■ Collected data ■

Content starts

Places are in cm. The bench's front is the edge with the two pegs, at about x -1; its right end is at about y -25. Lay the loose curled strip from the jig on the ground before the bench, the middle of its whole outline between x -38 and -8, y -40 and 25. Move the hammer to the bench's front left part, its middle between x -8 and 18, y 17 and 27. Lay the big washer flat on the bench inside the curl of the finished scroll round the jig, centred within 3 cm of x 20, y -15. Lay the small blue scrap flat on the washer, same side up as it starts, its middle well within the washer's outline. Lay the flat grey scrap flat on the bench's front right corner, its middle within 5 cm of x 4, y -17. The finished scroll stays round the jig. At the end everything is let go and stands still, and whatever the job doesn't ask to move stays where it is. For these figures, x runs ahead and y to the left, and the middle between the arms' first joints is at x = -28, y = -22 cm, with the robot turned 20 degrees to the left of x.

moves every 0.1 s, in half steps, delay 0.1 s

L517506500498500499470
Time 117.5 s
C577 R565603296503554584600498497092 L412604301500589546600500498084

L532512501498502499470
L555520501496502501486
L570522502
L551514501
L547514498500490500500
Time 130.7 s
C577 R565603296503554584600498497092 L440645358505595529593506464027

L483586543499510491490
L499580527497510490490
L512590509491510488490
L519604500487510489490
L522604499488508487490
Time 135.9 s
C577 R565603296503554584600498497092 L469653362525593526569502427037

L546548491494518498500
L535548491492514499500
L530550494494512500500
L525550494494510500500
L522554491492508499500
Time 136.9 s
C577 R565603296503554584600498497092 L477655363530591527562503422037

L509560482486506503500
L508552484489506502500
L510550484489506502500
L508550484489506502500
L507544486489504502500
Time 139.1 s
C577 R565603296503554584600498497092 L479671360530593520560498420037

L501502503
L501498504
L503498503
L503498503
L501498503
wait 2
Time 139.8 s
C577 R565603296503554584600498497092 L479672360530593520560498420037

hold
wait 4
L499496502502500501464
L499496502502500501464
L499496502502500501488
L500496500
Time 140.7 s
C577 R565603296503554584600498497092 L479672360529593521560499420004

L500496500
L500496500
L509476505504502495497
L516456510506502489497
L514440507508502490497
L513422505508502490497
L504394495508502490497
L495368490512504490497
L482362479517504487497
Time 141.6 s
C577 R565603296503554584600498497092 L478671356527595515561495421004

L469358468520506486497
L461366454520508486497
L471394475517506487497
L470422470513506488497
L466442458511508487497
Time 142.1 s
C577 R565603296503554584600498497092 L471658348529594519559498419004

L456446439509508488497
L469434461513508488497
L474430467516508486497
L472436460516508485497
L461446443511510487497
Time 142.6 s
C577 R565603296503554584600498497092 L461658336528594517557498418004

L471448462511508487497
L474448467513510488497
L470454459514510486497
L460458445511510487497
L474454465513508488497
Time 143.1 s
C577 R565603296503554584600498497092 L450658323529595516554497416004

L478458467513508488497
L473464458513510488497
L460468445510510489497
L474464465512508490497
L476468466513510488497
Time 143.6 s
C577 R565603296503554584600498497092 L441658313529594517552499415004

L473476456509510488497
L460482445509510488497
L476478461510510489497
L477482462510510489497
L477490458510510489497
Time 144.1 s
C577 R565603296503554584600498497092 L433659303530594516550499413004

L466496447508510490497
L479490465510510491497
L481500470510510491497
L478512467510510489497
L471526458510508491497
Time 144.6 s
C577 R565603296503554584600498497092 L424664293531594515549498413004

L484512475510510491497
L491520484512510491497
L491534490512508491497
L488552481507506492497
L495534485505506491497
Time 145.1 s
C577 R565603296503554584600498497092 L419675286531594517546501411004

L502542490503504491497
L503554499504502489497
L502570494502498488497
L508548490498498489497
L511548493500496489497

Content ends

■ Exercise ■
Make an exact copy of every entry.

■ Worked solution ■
Places are in cm. The bench's front is the edge with the two pegs, at about x -1; its right end is at about y -25. Lay the loose curled strip from the jig on the ground before the bench, the middle of its whole outline between x -38 and -8, y -40 and 25. Move the hammer to the bench's front left part, its middle between x -8 and 18, y 17 and 27. Lay the big washer flat on the bench inside the curl of the finished scroll round the jig, centred within 3 cm of x 20, y -15. Lay the small blue scrap flat on the washer, same side up as it starts, its middle well within the washer's outline. Lay the flat grey scrap flat on the bench's front right corner, its middle within 5 cm of x 4, y -17. The finished scroll stays round the jig. At the end everything is let go and stands still, and whatever the job doesn't ask to move stays where it is. For these figures, x runs ahead and y to the left, and the middle between the arms' first joints is at x = -28, y = -22 cm, with the robot turned 20 degrees to the left of x.

moves every 0.1 s, in half steps, delay 0.1 s

L517506500498500499470
Time 117.5 s
C577 R565603296503554584600498497092 L412604301500589546600500498084

L532512501498502499470
L555520501496502501486
L570522502
L551514501
L547514498500490500500
Time 130.7 s
C577 R565603296503554584600498497092 L440645358505595529593506464027

L483586543499510491490
L499580527497510490490
L512590509491510488490
L519604500487510489490
L522604499488508487490
Time 135.9 s
C577 R565603296503554584600498497092 L469653362525593526569502427037

L546548491494518498500
L535548491492514499500
L530550494494512500500
L525550494494510500500
L522554491492508499500
Time 136.9 s
C577 R565603296503554584600498497092 L477655363530591527562503422037

L509560482486506503500
L508552484489506502500
L510550484489506502500
L508550484489506502500
L507544486489504502500
Time 139.1 s
C577 R565603296503554584600498497092 L479671360530593520560498420037

L501502503
L501498504
L503498503
L503498503
L501498503
wait 2
Time 139.8 s
C577 R565603296503554584600498497092 L479672360530593520560498420037

hold
wait 4
L499496502502500501464
L499496502502500501464
L499496502502500501488
L500496500
Time 140.7 s
C577 R565603296503554584600498497092 L479672360529593521560499420004

L500496500
L500496500
L509476505504502495497
L516456510506502489497
L514440507508502490497
L513422505508502490497
L504394495508502490497
L495368490512504490497
L482362479517504487497
Time 141.6 s
C577 R565603296503554584600498497092 L478671356527595515561495421004

L469358468520506486497
L461366454520508486497
L471394475517506487497
L470422470513506488497
L466442458511508487497
Time 142.1 s
C577 R565603296503554584600498497092 L471658348529594519559498419004

L456446439509508488497
L469434461513508488497
L474430467516508486497
L472436460516508485497
L461446443511510487497
Time 142.6 s
C577 R565603296503554584600498497092 L461658336528594517557498418004

L471448462511508487497
L474448467513510488497
L470454459514510486497
L460458445511510487497
L474454465513508488497
Time 143.1 s
C577 R565603296503554584600498497092 L450658323529595516554497416004

L478458467513508488497
L473464458513510488497
L460468445510510489497
L474464465512508490497
L476468466513510488497
Time 143.6 s
C577 R565603296503554584600498497092 L441658313529594517552499415004

L473476456509510488497
L460482445509510488497
L476478461510510489497
L477482462510510489497
L477490458510510489497
Time 144.1 s
C577 R565603296503554584600498497092 L433659303530594516550499413004

L466496447508510490497
L479490465510510491497
L481500470510510491497
L478512467510510489497
L471526458510508491497
Time 144.6 s
C577 R565603296503554584600498497092 L424664293531594515549498413004

L484512475510510491497
L491520484512510491497
L491534490512508491497
L488552481507506492497
L495534485505506491497
Time 145.1 s
C577 R565603296503554584600498497092 L419675286531594517546501411004

L502542490503504491497
L503554499504502489497
L502570494502498488497
L508548490498498489497
L511548493500496489497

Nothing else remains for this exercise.